História de Nossa Senhora da Visitação


Pouco depois da Anunciação, avisada pelo anjo São Gabriel de que sua prima Santa Isabel, apesar da idade avançada, esperava um filho, Maria Santíssima dirigiu-se à cidadezinha onde residia a futura mãe de São João Batista, situada na pequena aldeia de Ain-Karin.

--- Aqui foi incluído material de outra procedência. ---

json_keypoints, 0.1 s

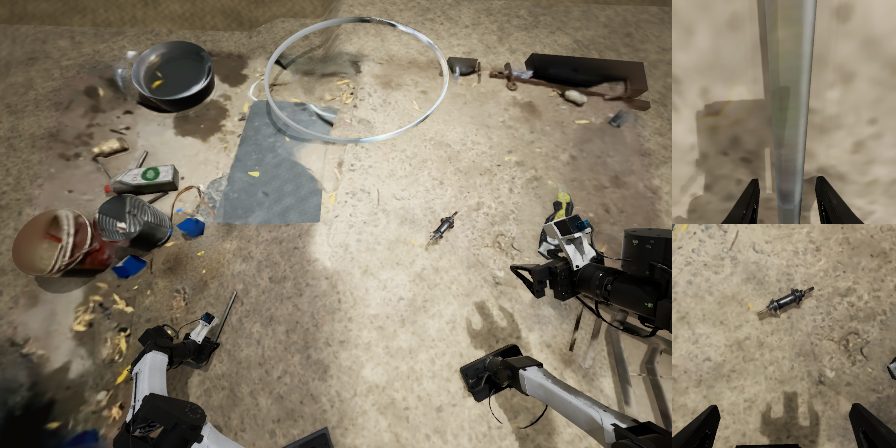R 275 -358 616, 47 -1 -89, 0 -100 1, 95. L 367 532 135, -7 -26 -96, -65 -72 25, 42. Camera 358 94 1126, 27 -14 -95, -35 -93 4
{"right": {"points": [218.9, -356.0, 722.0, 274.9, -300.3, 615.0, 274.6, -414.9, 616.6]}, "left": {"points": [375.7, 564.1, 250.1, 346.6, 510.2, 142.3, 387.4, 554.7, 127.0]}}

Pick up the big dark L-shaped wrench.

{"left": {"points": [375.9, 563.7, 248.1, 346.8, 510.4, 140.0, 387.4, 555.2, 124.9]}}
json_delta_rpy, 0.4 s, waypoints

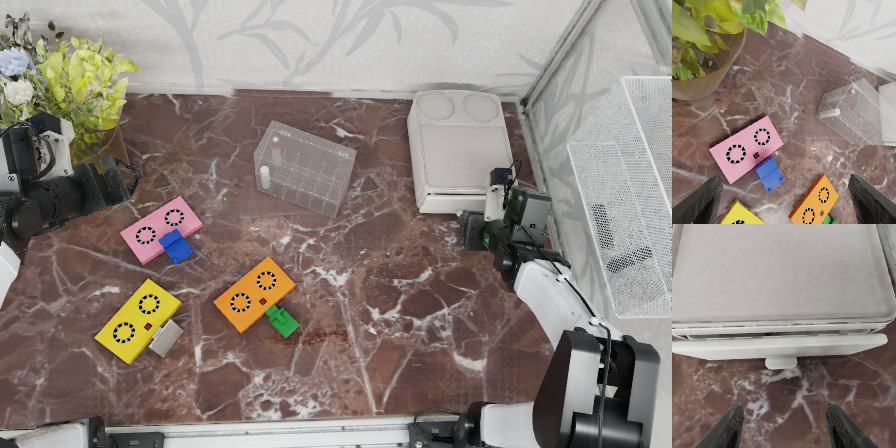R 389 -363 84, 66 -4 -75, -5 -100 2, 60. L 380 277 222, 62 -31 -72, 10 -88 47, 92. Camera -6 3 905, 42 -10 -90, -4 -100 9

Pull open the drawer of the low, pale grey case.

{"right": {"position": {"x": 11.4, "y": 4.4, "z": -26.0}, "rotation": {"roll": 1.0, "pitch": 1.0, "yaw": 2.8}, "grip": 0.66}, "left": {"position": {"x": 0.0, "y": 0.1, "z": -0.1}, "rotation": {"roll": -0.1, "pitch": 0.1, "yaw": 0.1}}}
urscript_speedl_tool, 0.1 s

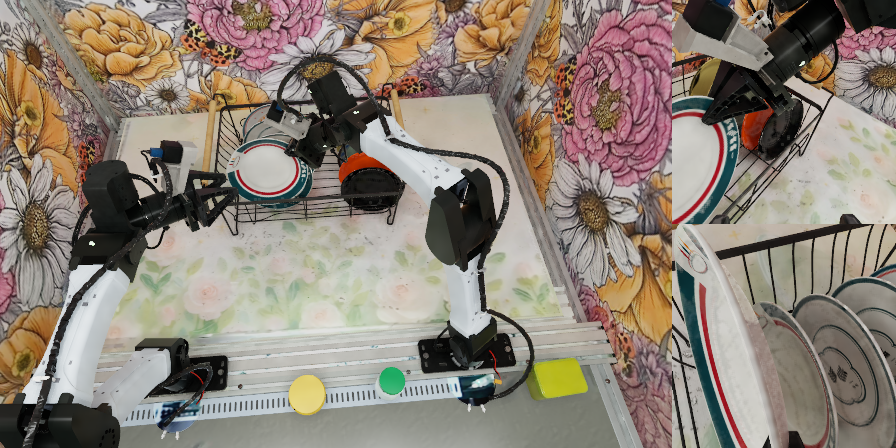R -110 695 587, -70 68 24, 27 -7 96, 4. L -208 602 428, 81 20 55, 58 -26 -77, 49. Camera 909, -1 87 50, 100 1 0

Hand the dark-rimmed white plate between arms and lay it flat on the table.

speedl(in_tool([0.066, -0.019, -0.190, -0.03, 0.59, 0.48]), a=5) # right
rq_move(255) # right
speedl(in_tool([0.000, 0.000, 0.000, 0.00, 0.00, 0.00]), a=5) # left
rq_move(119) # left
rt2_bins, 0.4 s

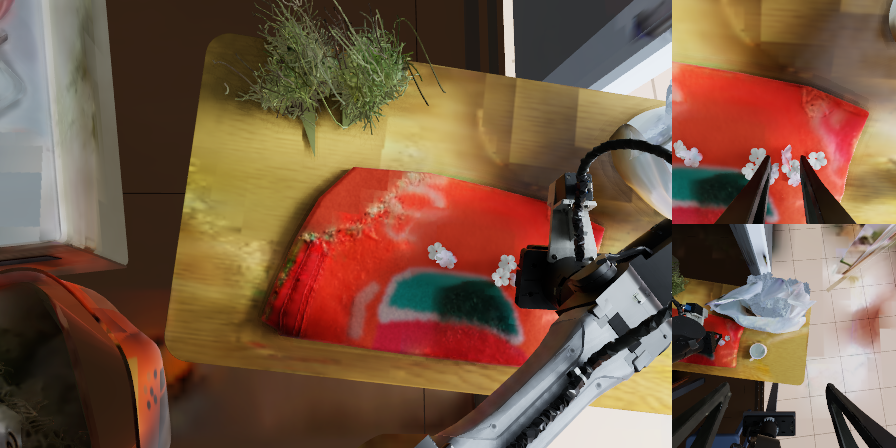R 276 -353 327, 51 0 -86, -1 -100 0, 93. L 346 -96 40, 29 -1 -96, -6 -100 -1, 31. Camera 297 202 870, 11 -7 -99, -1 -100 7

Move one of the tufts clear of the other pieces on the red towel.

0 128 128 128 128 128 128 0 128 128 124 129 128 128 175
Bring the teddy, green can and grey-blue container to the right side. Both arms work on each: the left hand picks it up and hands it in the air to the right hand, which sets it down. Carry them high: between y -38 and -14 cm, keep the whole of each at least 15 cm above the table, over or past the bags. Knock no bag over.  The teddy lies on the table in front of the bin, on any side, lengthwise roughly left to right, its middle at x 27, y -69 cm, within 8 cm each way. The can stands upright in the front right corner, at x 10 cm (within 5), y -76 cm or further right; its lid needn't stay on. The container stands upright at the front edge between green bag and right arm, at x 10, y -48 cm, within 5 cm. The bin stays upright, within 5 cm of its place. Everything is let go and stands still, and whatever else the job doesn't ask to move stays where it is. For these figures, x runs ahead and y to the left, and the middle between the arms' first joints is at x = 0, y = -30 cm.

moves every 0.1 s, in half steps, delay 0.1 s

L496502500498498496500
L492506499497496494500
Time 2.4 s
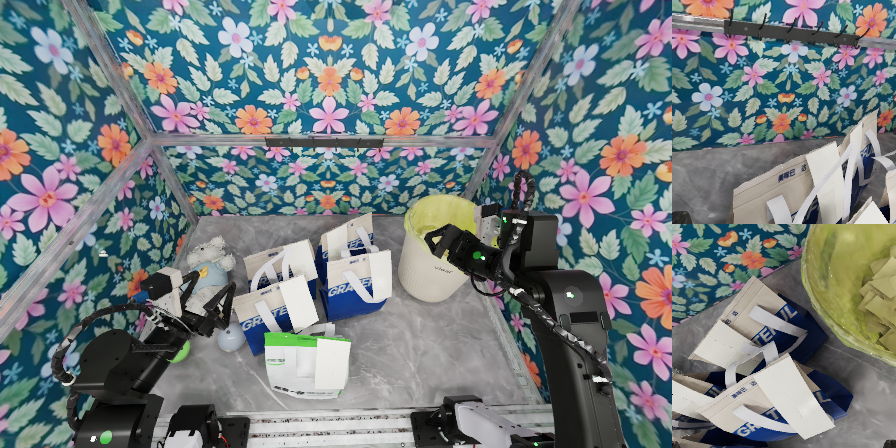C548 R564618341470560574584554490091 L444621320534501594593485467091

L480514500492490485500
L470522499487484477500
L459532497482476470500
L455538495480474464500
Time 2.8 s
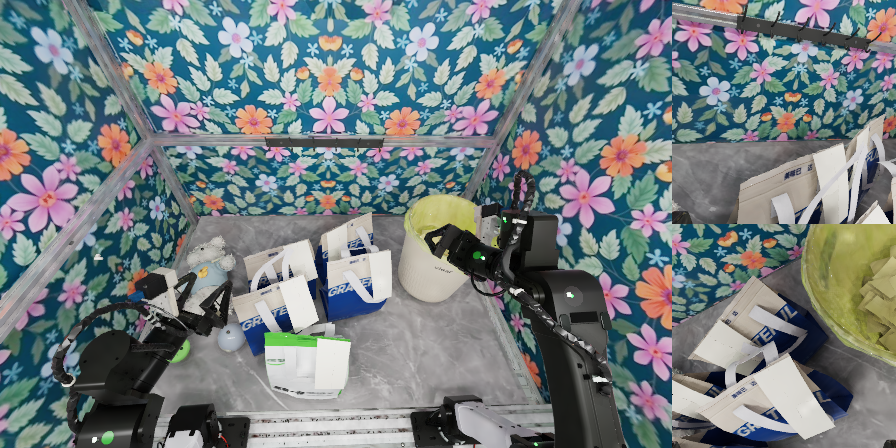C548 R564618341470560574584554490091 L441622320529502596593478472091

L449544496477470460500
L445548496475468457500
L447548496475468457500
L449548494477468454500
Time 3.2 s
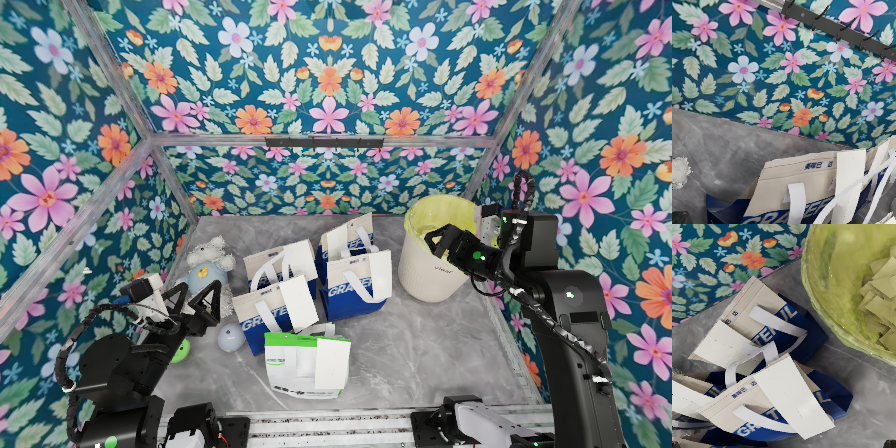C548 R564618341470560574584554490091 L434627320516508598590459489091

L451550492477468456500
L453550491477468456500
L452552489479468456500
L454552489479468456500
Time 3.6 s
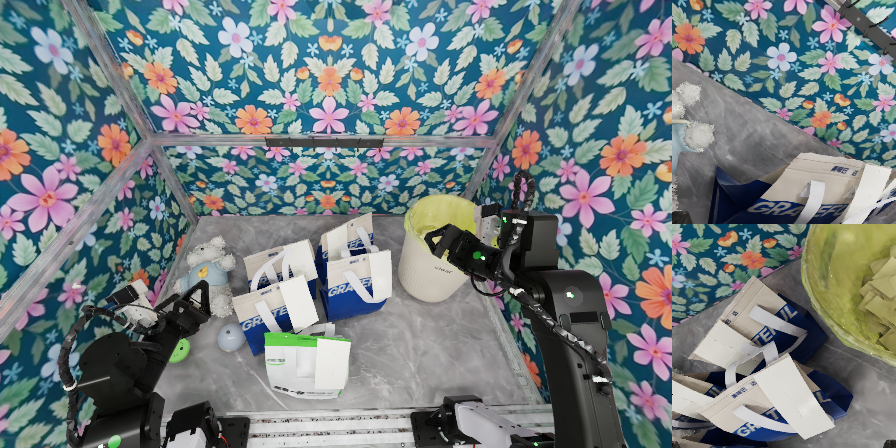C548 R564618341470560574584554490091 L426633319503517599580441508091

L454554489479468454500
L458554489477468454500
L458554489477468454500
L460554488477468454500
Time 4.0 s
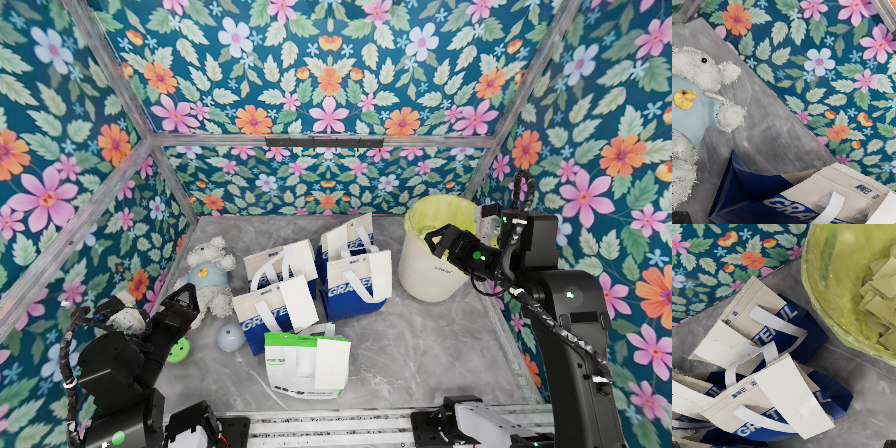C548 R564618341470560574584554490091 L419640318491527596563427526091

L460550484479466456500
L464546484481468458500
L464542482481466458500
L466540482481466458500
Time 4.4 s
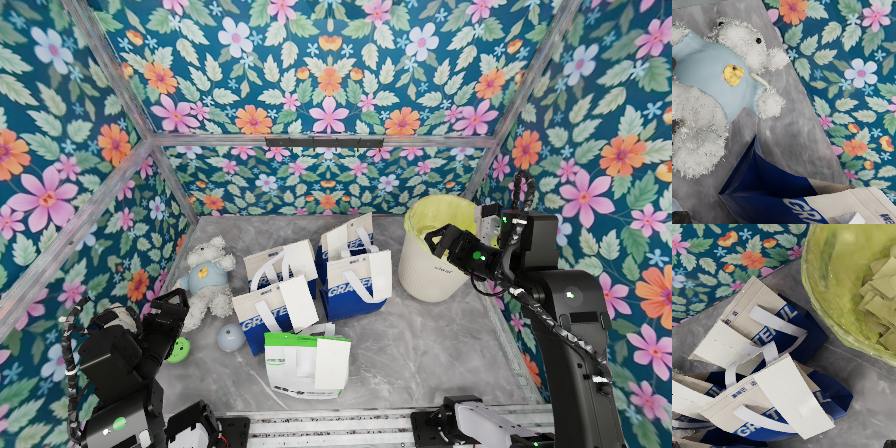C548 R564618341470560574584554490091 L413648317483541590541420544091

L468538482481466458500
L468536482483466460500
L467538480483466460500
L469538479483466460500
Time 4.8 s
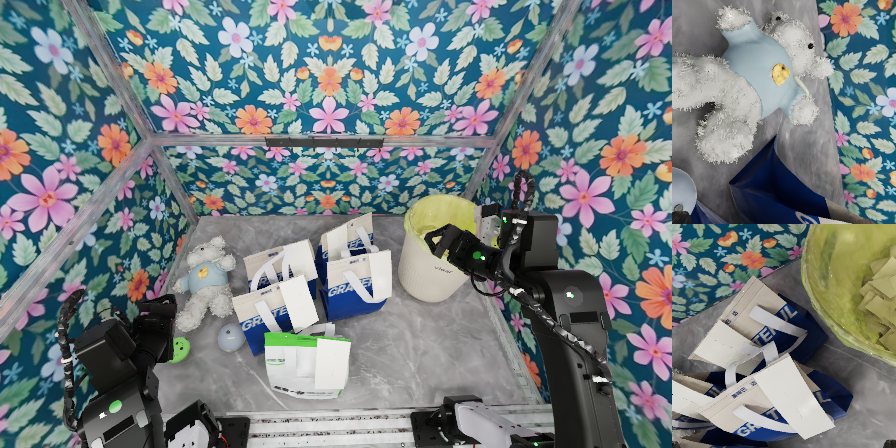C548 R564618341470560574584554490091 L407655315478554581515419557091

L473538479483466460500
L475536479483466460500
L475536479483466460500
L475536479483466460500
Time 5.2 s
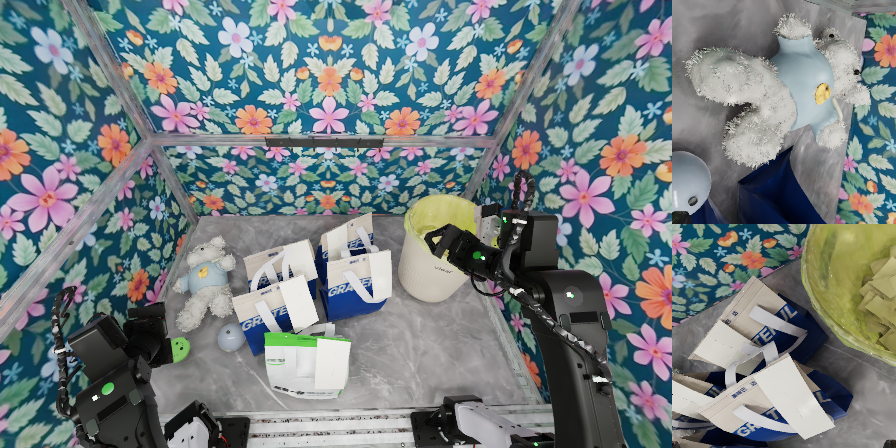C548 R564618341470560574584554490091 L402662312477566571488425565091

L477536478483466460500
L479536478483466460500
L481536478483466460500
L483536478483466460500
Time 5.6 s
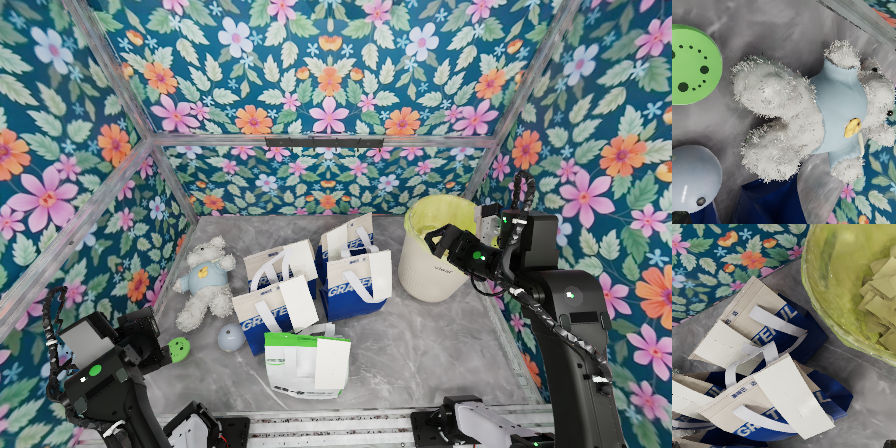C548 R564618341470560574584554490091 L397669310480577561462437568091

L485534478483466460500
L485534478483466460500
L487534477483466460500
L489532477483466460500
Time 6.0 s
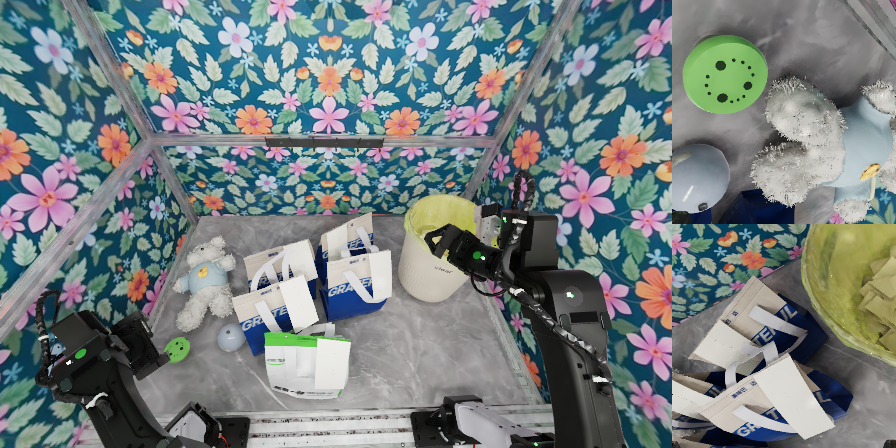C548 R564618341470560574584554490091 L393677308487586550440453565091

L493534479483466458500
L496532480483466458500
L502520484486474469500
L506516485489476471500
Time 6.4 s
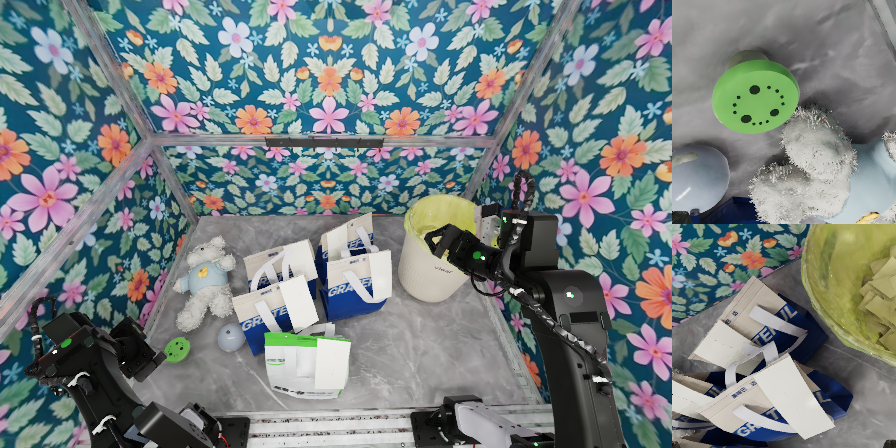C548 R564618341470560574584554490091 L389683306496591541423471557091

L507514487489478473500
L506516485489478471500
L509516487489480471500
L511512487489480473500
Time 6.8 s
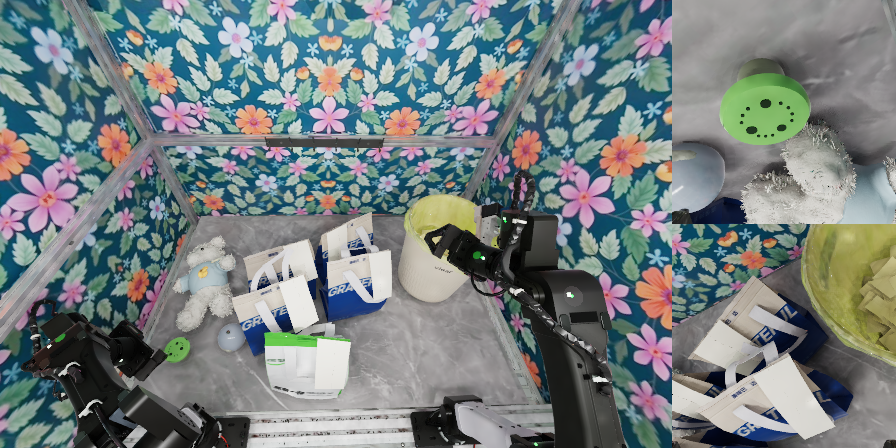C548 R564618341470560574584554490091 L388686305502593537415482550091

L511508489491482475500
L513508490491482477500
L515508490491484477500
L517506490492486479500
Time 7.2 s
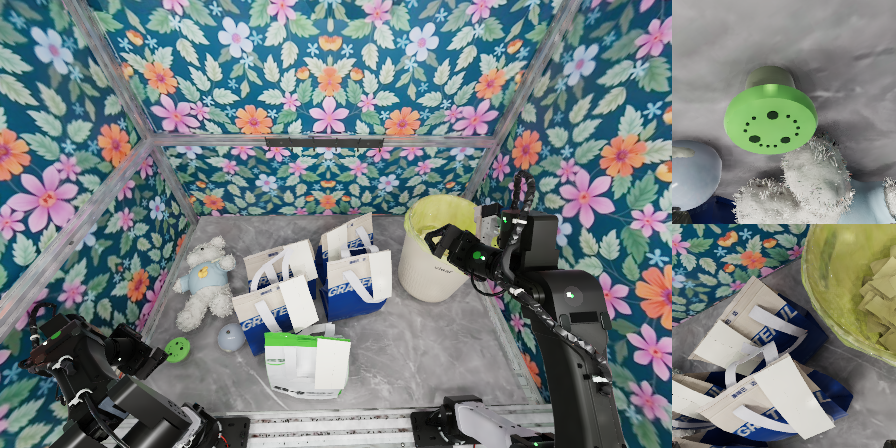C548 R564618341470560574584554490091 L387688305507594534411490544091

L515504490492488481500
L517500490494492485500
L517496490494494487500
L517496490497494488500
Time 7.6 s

Tal viagem, de cerca de cem quilômetros através de região montanhosa, não estava isenta de fadigas e perigos, porém a Virgem Santíssima caminhava alegremente, não apenas pelo desejo de auxiliar a parente, mas também porque sabia que levava consigo o Filho de Deus, o Salvador do Mundo.
Trazendo Jesus em seu seio, ela ia levar a graça à família do sumo sacerdote Zacarias, realizando assim, desde então, por vontade de Deus, a sua missão de Medianeira de todas as graças.
No primeiro instante em que Maria Santíssima saudou a prima, Santa Isabel, cheia do Espírito Santo, respondeu-lhe:- “Bendita és tu entre todas as mulheres e bendito é o fruto do teu ventre!”, e, ao sentir o filho exultando em seu seio, continuou: – “De onde me vem a honra de receber a visita da Mãe do Meu Senhor?” Então, Maria Santíssima, não sabendo mais conter a alegria de que estava possuída desde a Anunciação, respondeu-lhe com as belíssimas palavras do “Magnificat”:






“Minha alma glorifica o Senhor e meu espírito exulta de alegria em Deus meu Salvador”, profetizando em seguida que todas as gerações a chamariam de Bem-aventurada. Maria Santíssima passou cerca de três meses em casa de sua prima auxiliando-a em toda sorte de serviços e depois voltou para Nazaré.
Ainda nos dias de hoje conservam-se as ruínas da habitação de Zacarias na aldeia de Ain-Karin, e pode-se beber da água pura e cristalina da sua fonte, onde, segundo a tradição, a Virgem Santíssima saciou várias vezes a sua sede. Naquelas paragens existe também a cova em que São João Batista, ainda criança, foi escondido para escapar aos furores de Herodes, que ordenava a matança dos inocentes.
A Igreja Católica honra o mistério da Visitação, com uma festa especial decretada pelo Papa Urbano VI, em 1389, no último ano de seu pontificado, festa que passou recentemente de 2 de julho para 31 de maio.
A Santa Casa do Rio de Janeiro, seguindo as ordenações da metrópole, fazia todos os anos a procissão de Santa Isabel, que era constituída de dois cortejos, um que saía da catedral e outro do hospital. No primeiro, conduzida pelo ilustríssimo Cabido, ia a imagem da Virgem Maria. No segundo a Irmandade da Misericórdia, precedida de sua bandeira, ia ao encontro da outra procissão levando uma imagem de Santa Isabel. A cerimônia finalizava com a colocação das duas imagens no altar-mor da catedral, seguida de missa solene cantada pelo capelão da Santa Casa de Misericórdia.
Esta festa, celebrada na cidade de São Sebastião do Rio de Janeiro durante mais de três séculos, era assistida pelos governadores, pelos vice-reis e, após a vinda da família real para o Brasil, por D. João VI e toda corte. Depois da independência esta tradição religiosa foi conservada e os dois imperadores sempre tomaram parte na famosa procissão de Santa Isabel.
Após o término das cerimônias litúrgicas, a população ia geralmente ao hospital da Misericórdia visitar os enfermos a fim de confortá-los moralmente e levar ajuda financeira para minimizar o sofrimento dos doentes pobres.
Repetindo a bela ação de Maria Santíssima, o povo carioca cumpria assim o preceito da caridade cristã e ao mesmo tempo perpetuava a comovente tradição iniciada por Nossa Senhora ao visitar e ajudar sua prima Santa Isabel, no momento em que mais precisava do auxílio e da amizade daquela que seria a Mãe de Jesus, o filho de Deus.